[Cython] CEP1000: Native dispatch through callables

Nathaniel Smith njs at pobox.com
Thu Apr 19 11:07:20 CEST 2012


On Wed, Apr 18, 2012 at 10:58 PM, Dag Sverre Seljebotn
<d.s.seljebotn at astro.uio.no> wrote:
> On 04/18/2012 11:35 PM, Dag Sverre Seljebotn wrote:
>>
>> On 04/17/2012 02:24 PM, Dag Sverre Seljebotn wrote:
>>>
>>> On 04/13/2012 12:11 AM, Dag Sverre Seljebotn wrote:
>>>>
>>>> Travis Oliphant recently raised the issue on the NumPy list of what
>>>> mechanisms to use to box native functions produced by his Numba so
>>>> that SciPy functions can call it, e.g. (I'm making the numba part
>>>> up):
>>>>
>>>> @numba # Compiles function using LLVM def f(x): return 3 * x
>>>>
>>>> print scipy.integrate.quad(f, 1, 2) # do many callbacks natively!
>>>>
>>>> Obviously, we want something standard, so that Cython functions can
>>>> also be called in a fast way.
>>>
>>>
>>> OK, here's the benchmark code I've written:
>>>
>>> https://github.com/dagss/cep1000
>>>
>>> Assumptions etc.:
>>>
>>> - (Very) warm cache case is tested
>>>
>>> - I compile and link libmycallable.so, libmycaller.so and ./bench; with
>>> -fPIC, to emulate the Python environment
>>>
>>> - I use mostly pure C but use PyTypeObject in order to get the offsets
>>> to tp_flags etc right (I emulate the checking that would happen on a
>>> PyObject* according to CEP1000).
>>>
>>> - The test function is "double f(double x) { return x * x; }
>>>
>>> - The benchmark is run in a loop J=1000000 times (and time divided by
>>> J). This is repeated K=10000 times and the minimum walltime of the K run
>>> is used. This gave very stable readings on my system.
>>>
>>> Fixing loop iterations:
>>>
>>> In the initial results I just scanned the overload list until
>>> NULL-termination.

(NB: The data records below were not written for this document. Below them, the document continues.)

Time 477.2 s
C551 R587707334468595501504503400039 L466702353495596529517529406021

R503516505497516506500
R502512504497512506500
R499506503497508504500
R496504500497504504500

It seemed to me that the code generated for this
>>> scanning was the most important factor.
>>>
>>> Therefore I fixed the number of overloads as a known compile-time macro
>>> N *in the caller*. This is somewhat optimistic; however I didn't want to
>>> play with figuring out loop unrolling etc. at the same time, and
>>> hardcoding the length of the overload list sort of took that part out of
>>> the equation.
>>>
>>>
>>> Table explanation:
>>>
>>> - N: Number of overloads in list. For N=10, there's 9 non-matching
>>> overloads in the list before the matching 10 (but caller doesn't know
>>> this). For N=1, the caller knows this and optimize for a hit in the
>>> first entry.
>>>
>>> - MISMATCHES: If set, the caller tries 4 non-matching signatures before
>>> hitting the final one. If not set, only the correct signature is tried.
>>>
>>> - LIKELY: If set, a GCC likely() macro is used to expect that the
>>> signature matches.
>>>
>>>
>>> RESULTS:
>>>
>>> Direct call (and execution of!) the function in benchmark loop took
>>> 4.8 ns.
>>>
>>> An indirect dispatch through a function pointer of known type took 5.4 ns
>>>
>>> Notation below is (intern key), in ns
>>>
>>> N=1:
>>> MISMATCHES=False:
>>> LIKELY=True: 6.44 6.44
>>> LIKELY=False: 7.52 8.06
>>> MISMATCHES=True: 8.59 8.59
>>> N=10:
>>> MISMATCHES=False: 17.19 19.20
>>> MISMATCHES=True: 36.52 37.59
>>>
>>> To be clear, "intern" is an interned "char*" (comparison with a 64 bits
>>> global variable), while key is comparison of a size_t (comparison of a
>>> 64-bit immediate in the instruction stream).
>>
>>
>> First: My benchmarks today are a little inconsistent with earlier
>> results. I think I have converged now in terms of number of iterations
>> (higher than last time), but that doesn't explain why indirect dispatch
>> through function pointer is now *higher*:
>>
>> Direct took 4.83 ns
>> Dispatch took 5.91 ns
>>
>> Anyway, even if crude, hopefully this will tell us something. Order of
>> benchmark numbers are:
>>
>> intern key get_func_intern get_func_key
>>
>> where the get_func_XX versions retrieve a function pointer taking either
>> a single interned signature or a single key as argument (just see
>> mycallable.c).
>>
>> In the MISMATCHES case, the get_func_XX is called 4 times with a miss
>> and then with the match.
>>
>> N=1
>> - MISMATCHES=False:
>> --- LIKELY=True: 5.91 6.44 8.59 9.13
>> --- LIKELY=False: 7.52 7.52 9.13 9.13
>> - MISMATCHES=True: 11.28 11.28 22.56 22.56
>>
>> N=10
>> - MISMATCHES=False: 17.18 18.80 29.75 10.74(*)
>> - MISMATCHES=True: 36.06 38.13 105.00 36.52
>>
>> Benchmark comments:
>>
>> The one marked (*) is implemented as a switch statement with known keys
>> compile-time. I tried shifting around the case label values a bit but
>> the result persists; it could just be that the compiler does a very good
>> job of the switch as well.
>
>
> I should make this clearer: The issue is that the compiler may have
> reordered the labels so that the hit came close to first; in the intern case
> the code is written so that the hit is always after 9 mismatches.
>
> So I redid the (*) test using 10 cases with very different numeric values,
> and then tried each 10 as the matching case. Timings were stable for each
> choice of label (so this is not noise), with values:
>
> 13.4 11.8 11.8 12.3 10.7 11.2 12.3
>
> Guess this is the binary decision tree Mark talked about...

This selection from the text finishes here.